With the beginning of October, and the start of the new fiscal year, the first responder position created earlier this year by the city of Rhome vanished after it was removed from the city budget last month.
But council members, residents and special guests will revisit the issue 7 p.m. Thursday, Oct. 10, at City Hall during the regular meeting.
Last month the council voted 3-2 to approve a budget for the 2013-14 fiscal year, but only if the money for the first responder position – created in May – was removed. Council members Jo Ann Wilson, Ronnie Moore and Charles Pennington voted for the measure while Michelle Pittman and Louis Godfrey voted against.

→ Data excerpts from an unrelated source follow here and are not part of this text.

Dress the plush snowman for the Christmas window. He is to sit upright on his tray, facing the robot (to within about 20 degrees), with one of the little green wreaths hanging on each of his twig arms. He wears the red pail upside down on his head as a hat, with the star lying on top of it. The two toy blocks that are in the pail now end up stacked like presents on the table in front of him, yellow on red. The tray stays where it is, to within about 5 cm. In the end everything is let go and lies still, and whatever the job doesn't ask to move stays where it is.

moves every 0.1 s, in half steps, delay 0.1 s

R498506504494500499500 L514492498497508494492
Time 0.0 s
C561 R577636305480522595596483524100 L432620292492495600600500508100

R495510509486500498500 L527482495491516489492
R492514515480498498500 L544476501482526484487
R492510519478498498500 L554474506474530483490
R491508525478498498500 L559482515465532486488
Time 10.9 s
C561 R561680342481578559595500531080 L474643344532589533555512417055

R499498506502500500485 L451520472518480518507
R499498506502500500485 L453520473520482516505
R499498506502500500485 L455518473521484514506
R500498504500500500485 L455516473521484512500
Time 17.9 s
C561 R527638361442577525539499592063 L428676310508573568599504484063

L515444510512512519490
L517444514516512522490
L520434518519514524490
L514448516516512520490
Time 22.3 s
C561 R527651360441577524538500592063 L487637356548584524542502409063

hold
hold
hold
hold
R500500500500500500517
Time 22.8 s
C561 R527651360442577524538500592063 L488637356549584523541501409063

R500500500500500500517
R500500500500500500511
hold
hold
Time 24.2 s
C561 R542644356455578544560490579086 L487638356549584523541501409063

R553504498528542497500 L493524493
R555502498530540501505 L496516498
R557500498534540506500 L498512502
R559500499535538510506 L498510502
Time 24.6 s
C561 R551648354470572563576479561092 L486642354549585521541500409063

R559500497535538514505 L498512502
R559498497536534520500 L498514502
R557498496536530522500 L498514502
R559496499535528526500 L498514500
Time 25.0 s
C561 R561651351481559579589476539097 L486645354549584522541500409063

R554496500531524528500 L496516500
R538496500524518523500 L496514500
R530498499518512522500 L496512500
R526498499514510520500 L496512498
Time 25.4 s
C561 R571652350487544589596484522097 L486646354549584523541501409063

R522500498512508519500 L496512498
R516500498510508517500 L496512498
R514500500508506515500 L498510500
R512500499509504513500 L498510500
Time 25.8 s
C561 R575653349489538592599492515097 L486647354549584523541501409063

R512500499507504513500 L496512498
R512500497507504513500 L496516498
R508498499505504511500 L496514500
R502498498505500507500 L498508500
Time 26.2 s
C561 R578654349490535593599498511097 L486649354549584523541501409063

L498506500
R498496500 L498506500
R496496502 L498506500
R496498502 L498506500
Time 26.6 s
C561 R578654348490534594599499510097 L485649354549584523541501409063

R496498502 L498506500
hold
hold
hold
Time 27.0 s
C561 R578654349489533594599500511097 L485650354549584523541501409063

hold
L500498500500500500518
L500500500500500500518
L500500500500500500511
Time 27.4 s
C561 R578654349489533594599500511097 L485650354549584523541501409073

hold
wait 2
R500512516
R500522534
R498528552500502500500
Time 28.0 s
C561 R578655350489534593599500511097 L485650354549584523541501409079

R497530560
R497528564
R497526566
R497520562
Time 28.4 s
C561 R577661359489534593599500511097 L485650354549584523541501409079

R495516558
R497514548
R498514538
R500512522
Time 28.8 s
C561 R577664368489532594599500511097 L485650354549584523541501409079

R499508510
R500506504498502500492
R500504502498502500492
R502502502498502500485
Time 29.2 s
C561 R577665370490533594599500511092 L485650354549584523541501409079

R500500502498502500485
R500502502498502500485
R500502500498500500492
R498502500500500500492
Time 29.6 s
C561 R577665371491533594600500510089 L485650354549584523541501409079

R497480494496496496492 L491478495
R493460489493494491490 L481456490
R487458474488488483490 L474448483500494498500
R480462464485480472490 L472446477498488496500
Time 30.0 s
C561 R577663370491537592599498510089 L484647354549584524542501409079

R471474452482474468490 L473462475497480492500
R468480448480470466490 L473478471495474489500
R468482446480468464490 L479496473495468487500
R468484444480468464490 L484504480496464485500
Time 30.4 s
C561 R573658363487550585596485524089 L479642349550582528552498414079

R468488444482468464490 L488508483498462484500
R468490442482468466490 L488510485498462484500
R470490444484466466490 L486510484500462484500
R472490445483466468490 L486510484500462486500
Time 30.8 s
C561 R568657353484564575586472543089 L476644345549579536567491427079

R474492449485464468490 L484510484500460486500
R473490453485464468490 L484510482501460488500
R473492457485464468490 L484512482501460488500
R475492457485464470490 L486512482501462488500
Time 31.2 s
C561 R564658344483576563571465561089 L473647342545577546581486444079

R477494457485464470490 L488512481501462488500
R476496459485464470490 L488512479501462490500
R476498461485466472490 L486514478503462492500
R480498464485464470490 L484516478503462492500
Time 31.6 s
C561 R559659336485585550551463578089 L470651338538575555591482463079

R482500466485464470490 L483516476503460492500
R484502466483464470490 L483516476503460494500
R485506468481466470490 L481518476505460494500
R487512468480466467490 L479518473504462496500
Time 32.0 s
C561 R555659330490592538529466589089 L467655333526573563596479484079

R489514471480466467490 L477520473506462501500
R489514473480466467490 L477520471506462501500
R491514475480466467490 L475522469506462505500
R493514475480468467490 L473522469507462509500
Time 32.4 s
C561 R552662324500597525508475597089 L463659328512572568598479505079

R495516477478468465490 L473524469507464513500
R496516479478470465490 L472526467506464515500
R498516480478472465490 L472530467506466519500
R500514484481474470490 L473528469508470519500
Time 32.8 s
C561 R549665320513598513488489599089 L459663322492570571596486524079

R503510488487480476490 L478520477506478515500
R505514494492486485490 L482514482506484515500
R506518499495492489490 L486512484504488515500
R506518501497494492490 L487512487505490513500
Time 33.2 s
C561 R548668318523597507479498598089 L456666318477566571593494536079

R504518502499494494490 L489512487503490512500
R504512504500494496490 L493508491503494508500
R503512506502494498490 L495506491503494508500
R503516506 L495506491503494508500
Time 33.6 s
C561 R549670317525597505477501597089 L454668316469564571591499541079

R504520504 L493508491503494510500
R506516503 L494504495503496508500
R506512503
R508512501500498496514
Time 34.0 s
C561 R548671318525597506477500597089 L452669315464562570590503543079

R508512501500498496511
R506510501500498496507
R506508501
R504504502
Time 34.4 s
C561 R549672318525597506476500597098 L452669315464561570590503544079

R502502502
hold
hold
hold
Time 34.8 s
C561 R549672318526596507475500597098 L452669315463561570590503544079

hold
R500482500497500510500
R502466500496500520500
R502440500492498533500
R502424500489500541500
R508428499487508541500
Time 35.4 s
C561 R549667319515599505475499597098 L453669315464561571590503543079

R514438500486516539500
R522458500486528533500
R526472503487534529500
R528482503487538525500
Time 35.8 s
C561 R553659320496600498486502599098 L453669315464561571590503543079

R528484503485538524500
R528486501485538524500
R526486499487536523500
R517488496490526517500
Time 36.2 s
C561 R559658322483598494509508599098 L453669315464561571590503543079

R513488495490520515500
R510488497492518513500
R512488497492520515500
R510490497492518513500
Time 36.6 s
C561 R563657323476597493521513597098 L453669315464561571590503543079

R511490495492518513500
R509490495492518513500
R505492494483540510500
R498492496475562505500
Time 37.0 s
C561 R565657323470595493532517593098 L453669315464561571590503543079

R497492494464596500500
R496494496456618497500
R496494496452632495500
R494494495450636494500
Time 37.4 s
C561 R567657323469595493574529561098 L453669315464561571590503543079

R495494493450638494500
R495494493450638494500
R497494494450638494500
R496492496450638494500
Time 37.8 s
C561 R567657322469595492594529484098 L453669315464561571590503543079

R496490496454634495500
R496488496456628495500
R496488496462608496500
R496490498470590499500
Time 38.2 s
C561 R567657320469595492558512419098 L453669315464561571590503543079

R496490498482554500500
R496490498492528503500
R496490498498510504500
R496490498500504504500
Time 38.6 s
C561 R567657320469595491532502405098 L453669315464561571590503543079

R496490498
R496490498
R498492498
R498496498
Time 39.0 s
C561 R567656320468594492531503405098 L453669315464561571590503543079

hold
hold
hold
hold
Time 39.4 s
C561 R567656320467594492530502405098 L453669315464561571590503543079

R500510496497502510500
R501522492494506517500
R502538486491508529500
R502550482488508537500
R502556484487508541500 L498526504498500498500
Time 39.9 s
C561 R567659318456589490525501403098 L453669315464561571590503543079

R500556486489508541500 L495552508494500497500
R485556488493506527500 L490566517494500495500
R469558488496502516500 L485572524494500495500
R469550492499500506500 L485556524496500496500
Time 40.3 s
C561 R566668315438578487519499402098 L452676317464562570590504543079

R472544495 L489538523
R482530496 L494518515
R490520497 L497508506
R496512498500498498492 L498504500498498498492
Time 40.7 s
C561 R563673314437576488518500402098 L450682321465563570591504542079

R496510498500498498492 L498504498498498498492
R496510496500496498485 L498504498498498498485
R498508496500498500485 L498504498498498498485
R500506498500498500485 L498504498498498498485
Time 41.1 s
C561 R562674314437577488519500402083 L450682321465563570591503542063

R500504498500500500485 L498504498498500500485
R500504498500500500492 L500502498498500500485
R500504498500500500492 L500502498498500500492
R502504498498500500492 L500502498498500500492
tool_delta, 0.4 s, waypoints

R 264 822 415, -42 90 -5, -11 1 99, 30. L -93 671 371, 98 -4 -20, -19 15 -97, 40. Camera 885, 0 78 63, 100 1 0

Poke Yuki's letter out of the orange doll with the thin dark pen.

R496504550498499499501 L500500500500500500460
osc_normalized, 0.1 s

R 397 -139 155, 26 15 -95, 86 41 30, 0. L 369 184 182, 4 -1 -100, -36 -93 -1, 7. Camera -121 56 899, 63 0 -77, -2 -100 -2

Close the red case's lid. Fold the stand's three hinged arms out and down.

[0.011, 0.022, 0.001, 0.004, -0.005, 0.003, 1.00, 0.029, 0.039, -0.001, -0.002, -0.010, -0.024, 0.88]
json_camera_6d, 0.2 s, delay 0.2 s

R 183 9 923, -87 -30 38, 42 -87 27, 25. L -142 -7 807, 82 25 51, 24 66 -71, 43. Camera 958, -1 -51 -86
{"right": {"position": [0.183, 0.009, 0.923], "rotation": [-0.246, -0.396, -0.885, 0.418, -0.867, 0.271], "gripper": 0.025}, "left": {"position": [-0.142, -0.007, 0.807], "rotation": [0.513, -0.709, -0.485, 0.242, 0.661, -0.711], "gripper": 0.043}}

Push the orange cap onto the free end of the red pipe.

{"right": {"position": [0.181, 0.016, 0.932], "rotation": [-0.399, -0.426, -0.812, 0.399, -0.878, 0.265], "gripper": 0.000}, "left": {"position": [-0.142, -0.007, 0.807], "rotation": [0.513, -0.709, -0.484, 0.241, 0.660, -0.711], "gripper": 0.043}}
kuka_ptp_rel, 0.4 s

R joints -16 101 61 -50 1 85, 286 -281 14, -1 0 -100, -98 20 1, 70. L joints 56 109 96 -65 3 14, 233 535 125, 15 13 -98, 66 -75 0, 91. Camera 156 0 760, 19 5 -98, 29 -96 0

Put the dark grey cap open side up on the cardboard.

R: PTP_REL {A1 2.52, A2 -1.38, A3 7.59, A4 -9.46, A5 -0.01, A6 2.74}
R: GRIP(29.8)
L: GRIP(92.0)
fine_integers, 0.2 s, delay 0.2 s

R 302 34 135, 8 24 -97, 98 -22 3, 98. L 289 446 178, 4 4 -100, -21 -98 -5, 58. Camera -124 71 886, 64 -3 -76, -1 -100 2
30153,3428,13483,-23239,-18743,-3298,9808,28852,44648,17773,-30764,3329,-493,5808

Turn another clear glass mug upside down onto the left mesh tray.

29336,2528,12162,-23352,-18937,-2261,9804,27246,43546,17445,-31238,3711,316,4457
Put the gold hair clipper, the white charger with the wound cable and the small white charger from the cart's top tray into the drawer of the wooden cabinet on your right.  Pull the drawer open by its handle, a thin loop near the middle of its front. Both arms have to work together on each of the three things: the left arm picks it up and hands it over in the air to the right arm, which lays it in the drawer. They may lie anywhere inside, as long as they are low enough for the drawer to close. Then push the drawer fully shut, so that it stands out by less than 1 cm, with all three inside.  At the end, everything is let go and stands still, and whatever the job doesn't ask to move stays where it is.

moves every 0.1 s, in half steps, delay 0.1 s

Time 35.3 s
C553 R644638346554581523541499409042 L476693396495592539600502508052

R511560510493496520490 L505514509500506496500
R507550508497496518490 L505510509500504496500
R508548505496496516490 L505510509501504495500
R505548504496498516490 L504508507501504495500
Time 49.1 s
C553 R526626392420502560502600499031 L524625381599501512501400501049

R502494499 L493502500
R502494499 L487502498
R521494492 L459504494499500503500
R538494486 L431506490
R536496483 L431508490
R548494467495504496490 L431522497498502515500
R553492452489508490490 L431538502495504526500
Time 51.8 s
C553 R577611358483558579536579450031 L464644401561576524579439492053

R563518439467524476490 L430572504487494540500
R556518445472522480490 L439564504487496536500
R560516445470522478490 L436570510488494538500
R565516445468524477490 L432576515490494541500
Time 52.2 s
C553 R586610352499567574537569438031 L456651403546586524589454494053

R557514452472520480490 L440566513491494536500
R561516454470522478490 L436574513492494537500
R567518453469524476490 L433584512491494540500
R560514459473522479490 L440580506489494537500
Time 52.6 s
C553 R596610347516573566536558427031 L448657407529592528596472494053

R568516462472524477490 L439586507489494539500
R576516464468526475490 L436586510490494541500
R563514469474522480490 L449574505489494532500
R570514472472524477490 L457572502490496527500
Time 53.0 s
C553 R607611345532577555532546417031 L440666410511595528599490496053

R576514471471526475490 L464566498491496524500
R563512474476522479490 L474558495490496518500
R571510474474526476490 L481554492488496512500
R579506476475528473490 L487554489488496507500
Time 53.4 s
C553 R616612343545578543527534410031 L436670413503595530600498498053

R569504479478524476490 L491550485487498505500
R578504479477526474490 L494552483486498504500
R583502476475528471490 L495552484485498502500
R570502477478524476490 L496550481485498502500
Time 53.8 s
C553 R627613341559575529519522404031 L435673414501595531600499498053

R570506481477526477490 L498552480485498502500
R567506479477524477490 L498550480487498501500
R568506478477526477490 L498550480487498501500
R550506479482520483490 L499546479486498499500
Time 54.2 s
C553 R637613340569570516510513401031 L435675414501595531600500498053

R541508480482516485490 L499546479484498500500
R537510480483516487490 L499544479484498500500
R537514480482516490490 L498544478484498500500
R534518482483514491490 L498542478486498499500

Wilson argued that the city did not have enough money to keep the position, while Pittman and Godfrey said there was more than enough money to fund it.
Mayor Chris Moore urged the council to keep the position and revisit it later if necessary. The job paid $35,000 per year, plus benefits. Supporters pointed out that the fire department provided $18,000 from its own budget to help fund it.
“The city is not in a jam,” Godfrey said. “We are doing better than we were at this time last year. The city has to grow, and us providing a first responder position during the day will help promote growth.”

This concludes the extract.